Gonzalez-Roma Vicente, Hernandez Ana, Gomez-Benito Juana
Multivariate Behav Res. 2006 Mar 1;41(1):29-53. doi: 10.1207/s15327906mbr4101_3.
In this simulation study, we investigate the power and Type I error rate of a procedure based on the mean and covariance structure analysis (MACS) model in detecting differential item functioning (DIF) of graded response items with five response categories. The following factors were manipulated: type of DIF (uniform and non-uniform), DIF magnitude (low, medium and large), equality/inequality of latent trait distributions, sample size (100, 200, 400, and 800) and equality or inequality of the sample sizes across groups. The simulated test was made up of 10 items, of which only 1 contained DIF. One hundred replications were generated for each simulated condition. Results indicate that the MACS-based procedure showed acceptable power levels (≥ .70) for detecting medium-sized uniform and non-uniform DIF, when both groups' sample sizes were as low as 200/200 and 400/200, respectively. Power increased as sample sizes and DIF magnitude increased. The analyzed procedure tended to better control for its Type I error when both groups' sizes and latent trait distribution were equal across groups and when magnitude of DIF and sample size were small.

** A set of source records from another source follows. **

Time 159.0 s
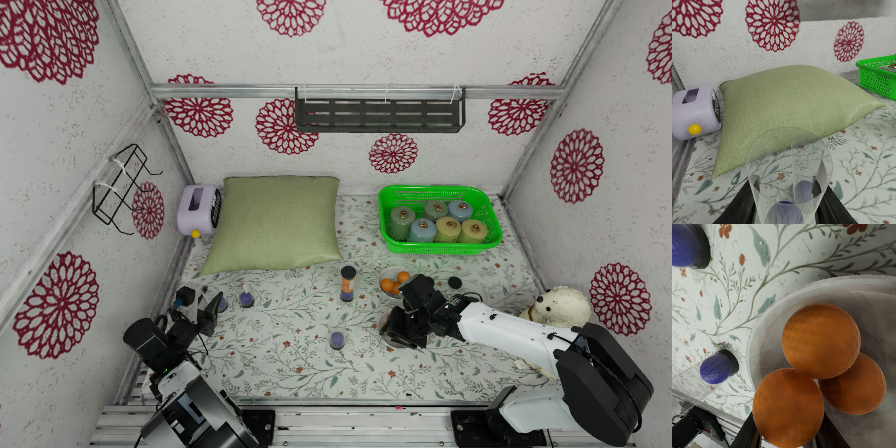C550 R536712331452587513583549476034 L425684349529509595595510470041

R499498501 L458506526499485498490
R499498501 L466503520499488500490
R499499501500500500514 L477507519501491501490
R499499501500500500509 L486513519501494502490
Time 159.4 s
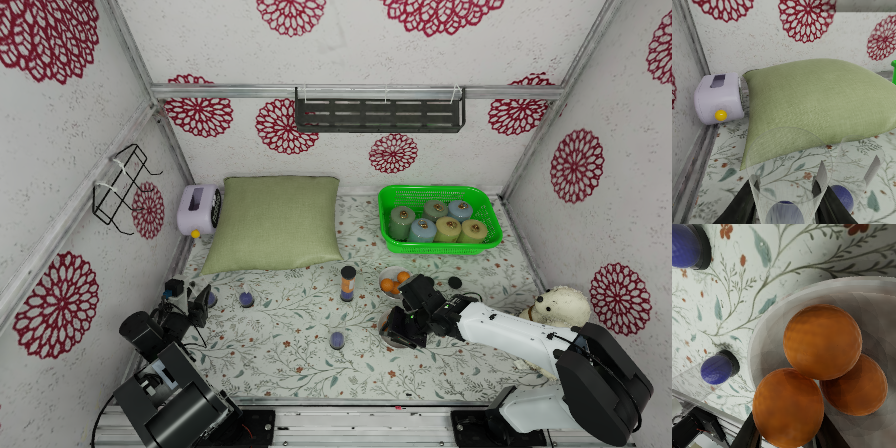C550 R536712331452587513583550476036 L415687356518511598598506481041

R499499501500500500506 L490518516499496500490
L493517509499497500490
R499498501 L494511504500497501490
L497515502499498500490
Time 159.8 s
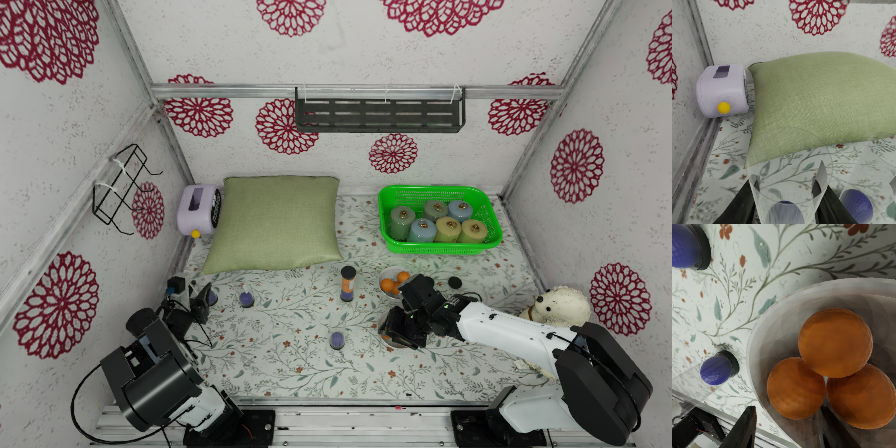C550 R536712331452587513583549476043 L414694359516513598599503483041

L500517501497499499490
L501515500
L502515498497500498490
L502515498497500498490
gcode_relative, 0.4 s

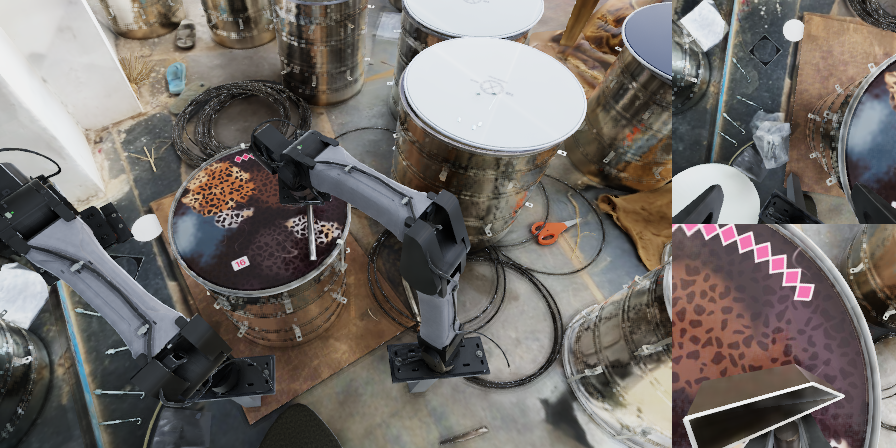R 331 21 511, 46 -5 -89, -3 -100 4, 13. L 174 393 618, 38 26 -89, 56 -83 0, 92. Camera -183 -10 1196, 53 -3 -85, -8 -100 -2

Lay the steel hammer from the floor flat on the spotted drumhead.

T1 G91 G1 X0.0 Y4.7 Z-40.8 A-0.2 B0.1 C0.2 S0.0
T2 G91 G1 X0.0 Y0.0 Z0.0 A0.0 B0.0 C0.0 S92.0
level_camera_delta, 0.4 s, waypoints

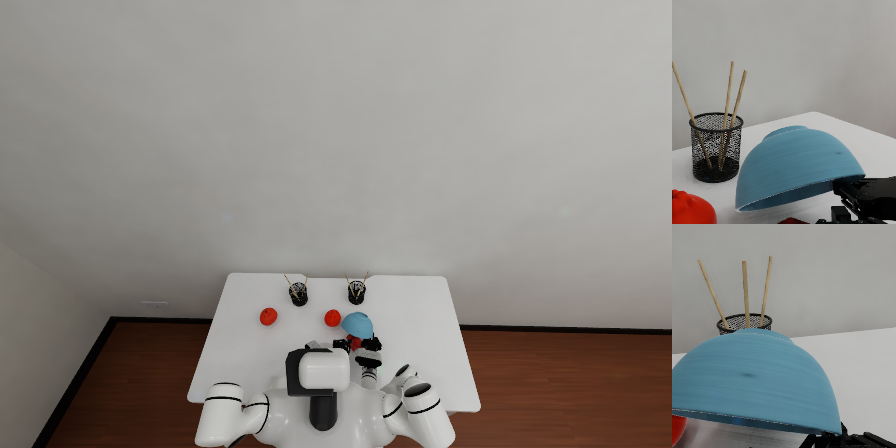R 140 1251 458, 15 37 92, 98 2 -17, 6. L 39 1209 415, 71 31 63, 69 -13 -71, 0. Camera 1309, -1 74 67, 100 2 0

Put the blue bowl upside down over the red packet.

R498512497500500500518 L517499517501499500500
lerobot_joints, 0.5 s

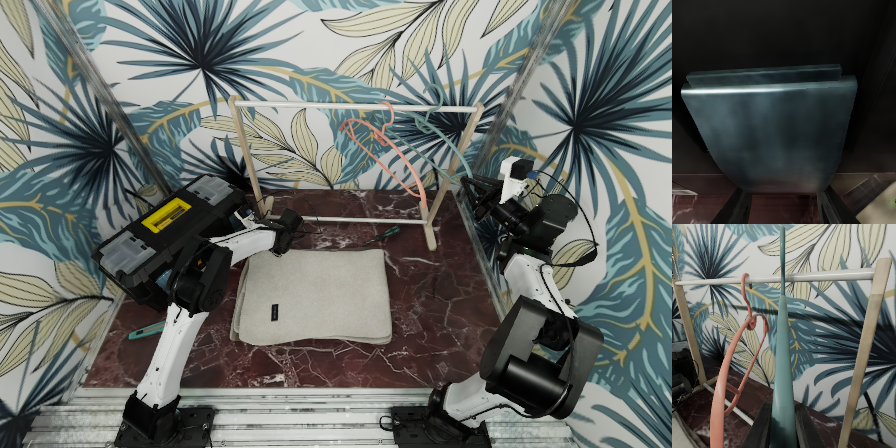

在这项模拟研究中,我们基于均值和协方差结构分析(MACS)模型,研究一种程序在检测具有五个反应类别的等级反应项目的差异项目功能(DIF)时的功效和I型错误率。我们操纵了以下因素:DIF的类型(一致和非一致)、DIF大小(低、中、高)、潜在特质分布的相等性/不相等性、样本量(100、200、400和800)以及各组样本量的相等或不相等。模拟测试由10个项目组成,其中只有1个项目存在DIF。针对每个模拟条件生成了100次重复。结果表明,当两组样本量分别低至200/200和400/200时,基于MACS的程序在检测中等大小的一致和非一致DIF时显示出可接受的功效水平(≥.70)。功效随着样本量和DIF大小的增加而提高。当两组的大小和潜在特质分布在组间相等,且DIF大小和样本量较小时,所分析的程序倾向于更好地控制其I型错误。